Modeling and dynamic performance of a self-commutated photovoltaic inverter system

Abstract

Interest in utility-interactive photovoltaic (PV) inverter systems has increased over the past decade and numerous central-station PV systems have been installed. It is anticipated that as PV system costs decrease, residential systems will be installed in increased numbers. Although a substantial amount of literature is available concerning the design, protection, safety, economics, and operating experience of residential and central-station PV systems, little information is available regarding their dynamic electrical characteristics and the computer modeling of these systems. Moreover, most of the available literature concerning modeling and/or dynamic performance focuses either upon the long-term dynamic behavior as it affects power system scheduling or upon the steady-state harmonic characteristics.

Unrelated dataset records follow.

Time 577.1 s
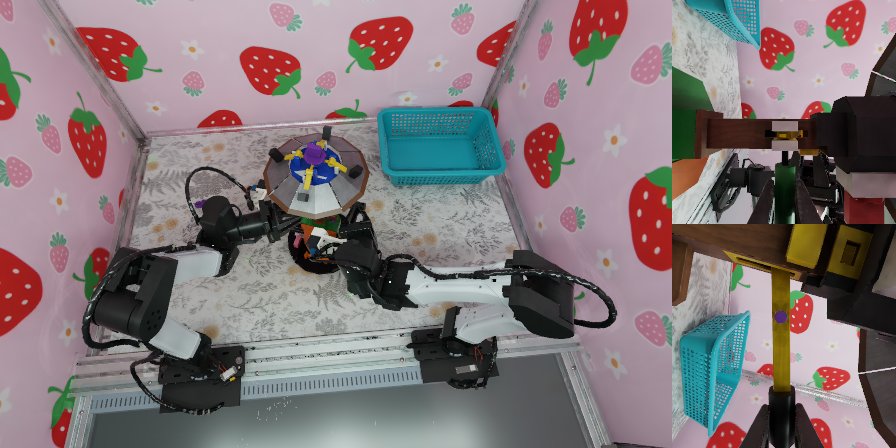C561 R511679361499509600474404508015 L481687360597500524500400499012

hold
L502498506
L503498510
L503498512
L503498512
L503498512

In recent work, highly detailed computer models of a representative set of PV systems have been developed and several of these models have been verified by comparison with system measurements [1, 2]. However, the models described in [1, 2] are more complex than necessary for large-scale power system studies in which the fast switching transients associated with the dc-to-ac inverter are of little concern and only the slower cycle-to-cycle behavior of the PV system is of interest. In fact, it is not possible to incorporate these detailed models into conventional transient stability programs due, in part, to the very small time-step requirements associated with these models. In this paper, a three-phase self-commutated utility-interactive photovoltaic inverter system is described including its associated control system. A schematic diagram of the selected PV inverter system is depicted in Fig. 1.